Pubblichiamo una riflessione del nostro redattore Giovanni De Stefanis sull’attuale “deriva” in senso populista della democrazia in Italia. Auspichiamo che altri vogliano intervenire sull’argomento dando luogo ad una riflessione partecipata sul tema “Democrazia formale, democrazia rappresentativa, democrazia diretta”

IL LABILE CONFINE TRA DEMOCRAZIA E POPULISMO.
Non vi è dubbio che la democrazia viva di partecipazione e di fiducioso consenso e che l’ esercizio del diritto di voto sia un passaggio centrale per una democrazia rappresentativa… in salute. I problemi nascono, evidentemente, quando il sistema della rappresentanza entra in crisi, quando – cioè – i partiti politici si arroccano sui propri privilegi , diventando sempre più auto-referenziali e non venendo più percepiti dall’ opinione pubblica come lo strumento più idoneo per fare politica .

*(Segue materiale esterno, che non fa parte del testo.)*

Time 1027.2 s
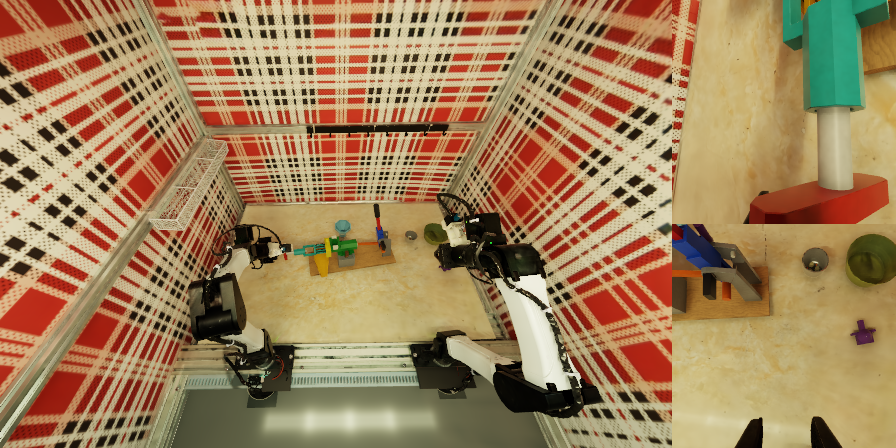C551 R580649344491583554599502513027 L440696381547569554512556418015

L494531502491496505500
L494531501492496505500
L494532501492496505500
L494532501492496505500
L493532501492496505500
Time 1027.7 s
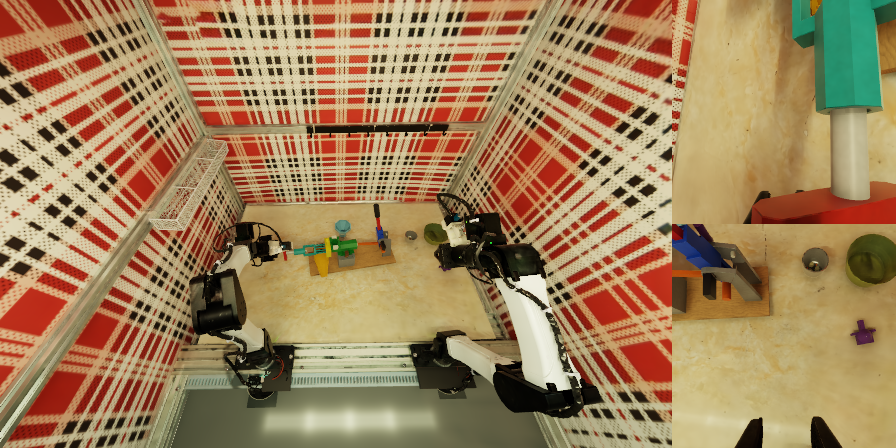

Succede, così, che i cittadini decidano o di disinteressarsi del tutto della politica o di praticare esclusivamente forme di cosiddetta democrazia diretta, by-passando il filtro ideologico e organizzativo rappresentato dai partiti politici e dai loro programmi e presumendo di sostituirli del tutto e non, semplicemente, di affiancarli e, se necessario, stimolarli affinchè svolgano al meglio la funzione che la Costituzione affida loro.
Inevitabile, a questo punto, il rischio di una deriva demagogica e populista che – come acutamente osserva Alberto Lucarelli nel suo recente ‘ Costituzione e beni comuni ‘ – nasce dal ‘ confusionismo sociale, da fenomeni lobbistici e dalla frammentazione di finalità ed obiettivi ‘ per evitare i quali ‘ occorre la configurazione di soggettività politiche nuove, in grado di alimentarsi attraverso un processo continuo di formazione ed informazione intorno a programmi e obiettivi comuni e condivisi ‘.

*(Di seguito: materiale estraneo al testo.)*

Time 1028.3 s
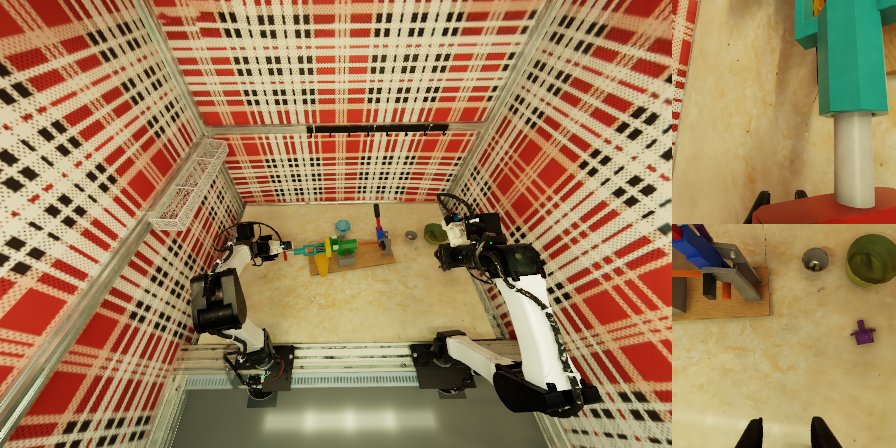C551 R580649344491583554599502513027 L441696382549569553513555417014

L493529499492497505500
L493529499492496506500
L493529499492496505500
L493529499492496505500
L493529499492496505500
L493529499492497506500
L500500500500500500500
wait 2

Formazione, soprattutto, che deve corrispondere ad un lavoro di studio e di approfondita conoscenza dei problemi e ad una ricerca umile e rigorosa delle soluzioni . Senza arroganza, senza spirito di rivalsa, senza rivendicazioni ‘ provinciali ‘ di primogenitura, senza tentazioni epuratrici del dissenso. Ma con quella ostinata passione, squisitamente politica, per la mediazione, per l’ incontro rispettoso tra diversi, per l’ approdo a posizioni ‘ plurali ‘, condivise, democratiche. Diffidando, nel contempo, sia dei cortigiani avvezzi all’ incensamento, sia degli iper-critici pronti a bocciare e infangare tutto e tutti.

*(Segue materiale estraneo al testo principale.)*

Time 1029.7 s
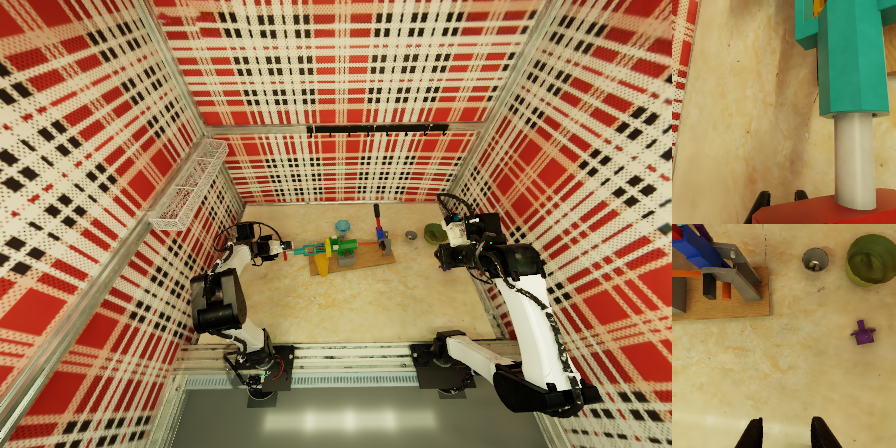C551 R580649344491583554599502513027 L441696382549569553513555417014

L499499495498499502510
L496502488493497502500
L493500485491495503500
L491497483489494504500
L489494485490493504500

Solo così potremo evitare che la nostra atavica predisposizione alla delega ci faccia correre il rischio di non diventare mai ‘ popolo sovrano ‘, maturo e responsabile, ma di rimanere una massa indistinta, anònima e un po’ infantile che si affida all’ uomo forte di turno, efficiente, decisionista, nonché esperto in comunicazione ….demagogica. Una comunicazione, cioè, diretta tra il capo e il suo popolo che , lungi dal rappresentare una conquista della democrazia, potrebbe avere – come la storia ci insegna – uno sbocco autoritario.